The Regulation covers machinery consumer products and industrial machinery, ranging from heavy-duty construction machines to entire industrial production lines, as well as highly digitalised products like robots or manufacturing 3D-printers. The new rules will reinforce people’s trust in the next generation of machines, foster innovation and boost the machinery sector’s competitiveness in the single market and globally.

The new Machinery Regulation will:

  • Ensure machines are safe and increase users’ trust in new technologies.  Manufacturers will have to ensure that machinery products fully respect the essential health and safety requirements set out in the Regulation. Six categories of machinery will be subject to mandatory third-party certification, complemented with a future proof process to update this number. The rules introduce new safety requirements for autonomous machines, human-machine collaboration and, for the first time, the safe use of Artificial Intelligence systems in machinery. To demonstrate compliance with the legal requirements, manufacturers can continue to rely on a stock of harmonised standards, continuously updated to technical progress, facilitating innovation and strengthening the competitiveness of the sector.
  • Reduce administrative burden and costs for manufacturers. The rules introduce administrative simplifications like allowing digital formats for user manual instructions. This will help industry to save up to €16.6 billion per year. The new rules also set the path for adapting the conformity assessment fees to the needs of SMEs, which represent 98% of the machinery sector. In addition, the new rules enhance coherence with the Artificial Intelligence and Cyber Resilience Regulations.
  • Foster legal certainty. The new Regulation establishes clear and proportionate rules, which will be uniformly applied across the EU, and increases legal certainty for manufacturers. It clarifies issues related to scope, definitions, essential requirements and conformity assessment procedures. The final text further clarifies the notion of substantial modification of products.
  • Establish more effective market surveillance. The new rules align the safeguards against non-compliant machinery products to those used in the wider EU legislative framework on products.

Next Steps

The European Parliament and the Council will now formally have to adopt the new Machinery Regulation. The Regulation will enter into force on the twentieth day following that of its publication in the Official Journal of the European Union. It will apply 42 months after the date of its entry into force.
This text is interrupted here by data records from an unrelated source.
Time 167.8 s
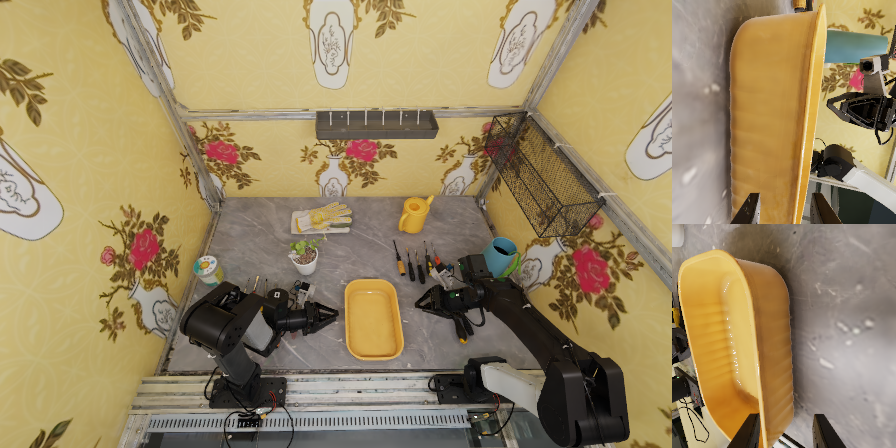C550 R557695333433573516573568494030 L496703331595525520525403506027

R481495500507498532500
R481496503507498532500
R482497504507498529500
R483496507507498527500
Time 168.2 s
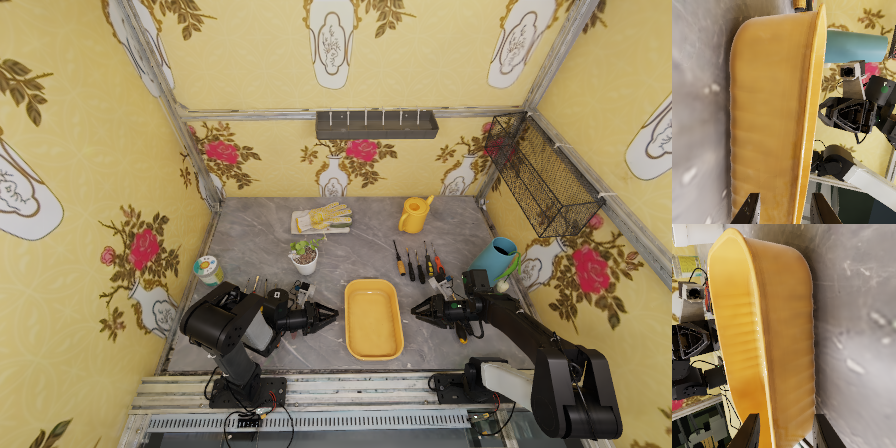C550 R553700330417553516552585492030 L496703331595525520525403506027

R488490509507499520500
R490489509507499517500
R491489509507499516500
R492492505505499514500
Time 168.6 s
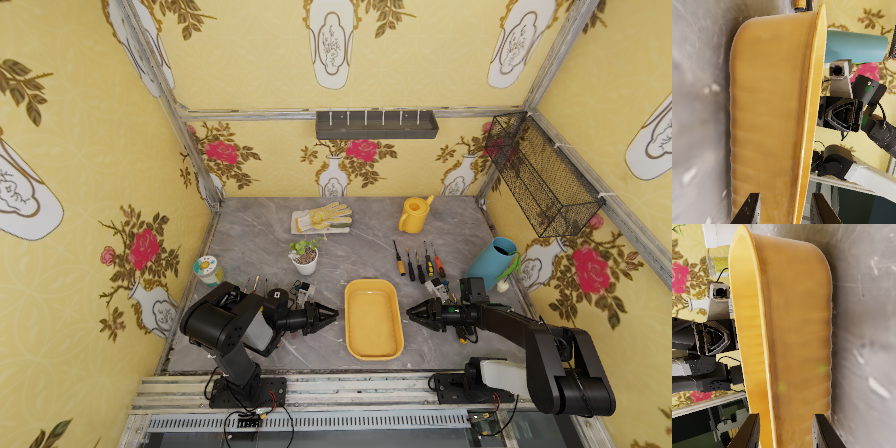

Machines are indispensable in our daily lives and are needed for the good functioning of our industry and the wellbeing of EU citizens. However, the emergence of new digital technologies raises new challenges for products’ safety, including ensuring their safe connectivity, autonomy, data dependency, or opacity.
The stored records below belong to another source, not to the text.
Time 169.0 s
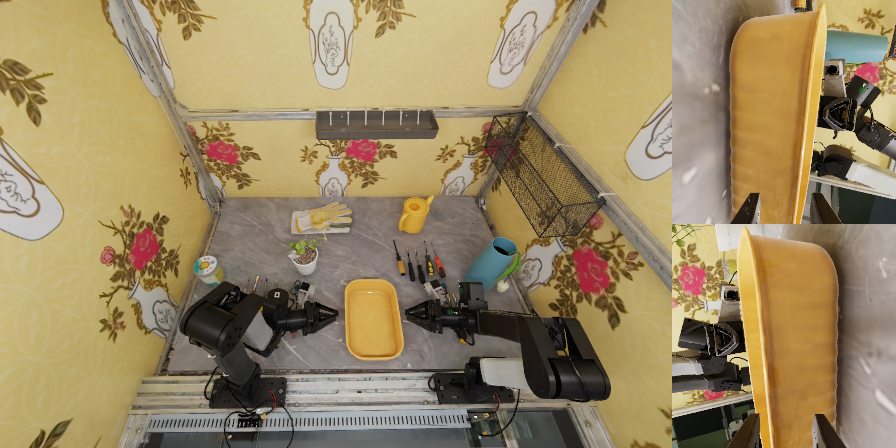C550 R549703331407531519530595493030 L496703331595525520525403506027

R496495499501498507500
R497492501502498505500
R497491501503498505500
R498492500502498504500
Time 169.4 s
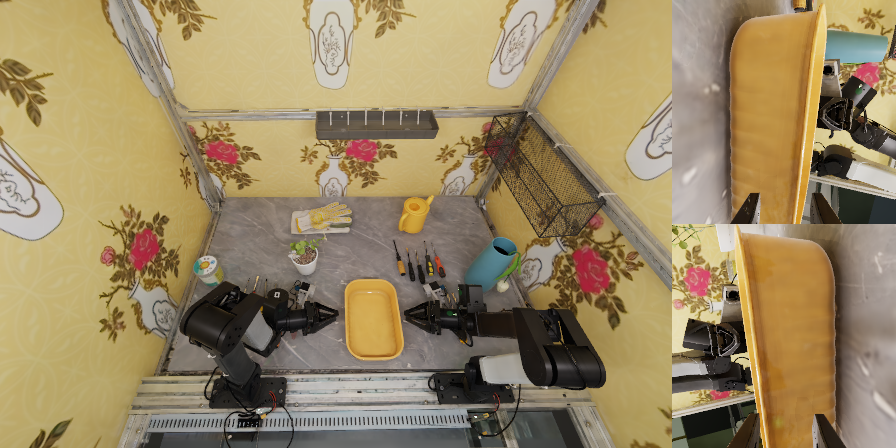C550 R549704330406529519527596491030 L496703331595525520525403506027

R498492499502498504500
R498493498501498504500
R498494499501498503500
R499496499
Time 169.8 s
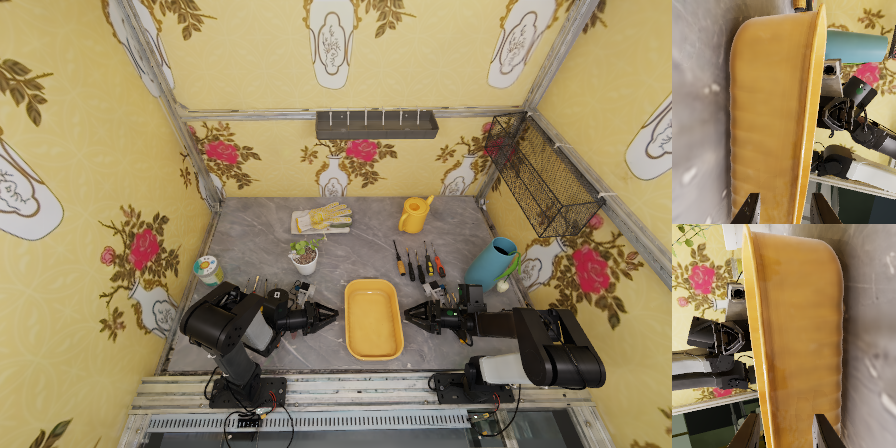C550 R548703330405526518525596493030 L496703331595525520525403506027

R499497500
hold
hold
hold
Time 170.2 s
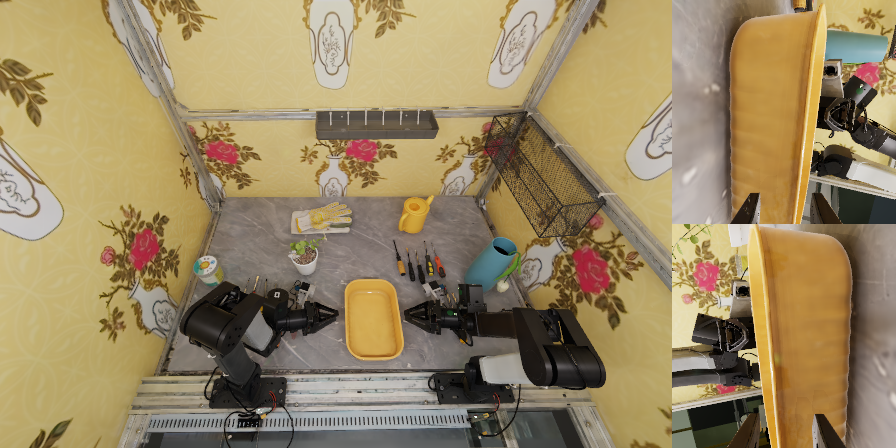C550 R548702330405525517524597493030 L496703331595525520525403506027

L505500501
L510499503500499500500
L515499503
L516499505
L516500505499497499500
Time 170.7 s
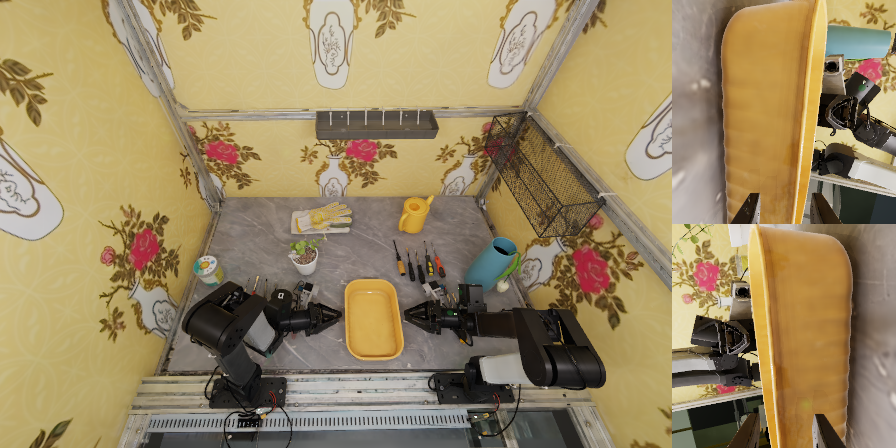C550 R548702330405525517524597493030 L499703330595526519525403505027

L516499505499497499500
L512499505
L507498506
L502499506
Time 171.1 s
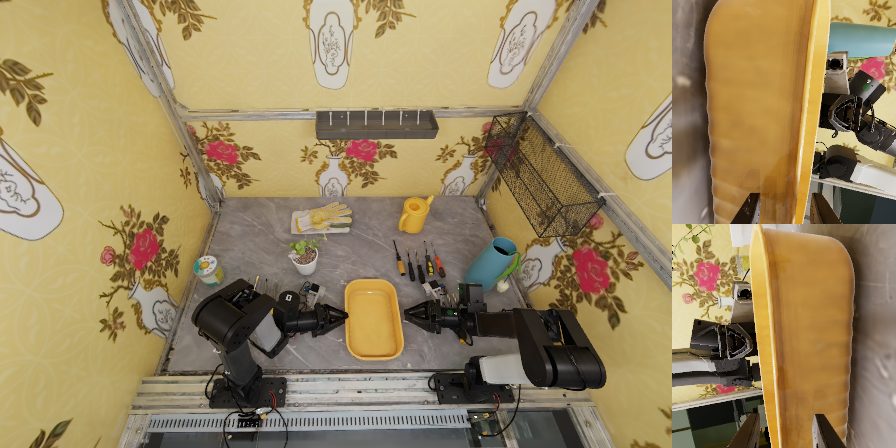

The EU industry is a world leader in the manufacturing of machinery. The machinery sector records a yearly turnover of over €740 billion, 9.4% of the total EU manufacturing turnover. In the EU, it employs 2.8 million people, 9.9% of all people employed in manufacturing, and includes over 80,000 companies, 4.1% of all manufacturing companies. The EU has consistently registered a positive trade balance in the sector, with exports of over €276 billion to non-EU countries in 2019.
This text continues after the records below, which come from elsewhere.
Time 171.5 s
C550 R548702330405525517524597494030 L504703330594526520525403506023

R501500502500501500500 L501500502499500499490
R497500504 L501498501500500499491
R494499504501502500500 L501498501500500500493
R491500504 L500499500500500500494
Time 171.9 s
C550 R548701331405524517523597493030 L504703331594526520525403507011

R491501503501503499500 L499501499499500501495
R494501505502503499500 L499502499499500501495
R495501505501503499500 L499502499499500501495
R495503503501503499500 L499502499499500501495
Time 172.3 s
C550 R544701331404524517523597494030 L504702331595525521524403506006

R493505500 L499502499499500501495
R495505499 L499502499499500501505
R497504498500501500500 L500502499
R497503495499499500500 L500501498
Since 1989, the EU machinery directive, revised several times, promotes the free movement of machinery within the single market and guarantees a high level of protection for EU workers and citizens. However, a REFIT exercise in 2018 established many areas for improvement and a need for a revision. The Commission also published in 2020 a Report on the safety and liability implications of Artificial Intelligence, the Internet of Things and robotics, accompanying a white paper on Artificial Intelligence, concluding that a number of gaps in the existing legislative framework needed to be addressed.

The Commission presented the new machinery regulation, revising the directive, in April 2021, as part of the bigger AI package. This also included a proposal for a regulation laying down harmonised rules on Artificial Intelligence (AI Act), a Communication on fostering a European approach to Artificial Intelligence, and a review of the Coordinated Plan on Artificial Intelligence.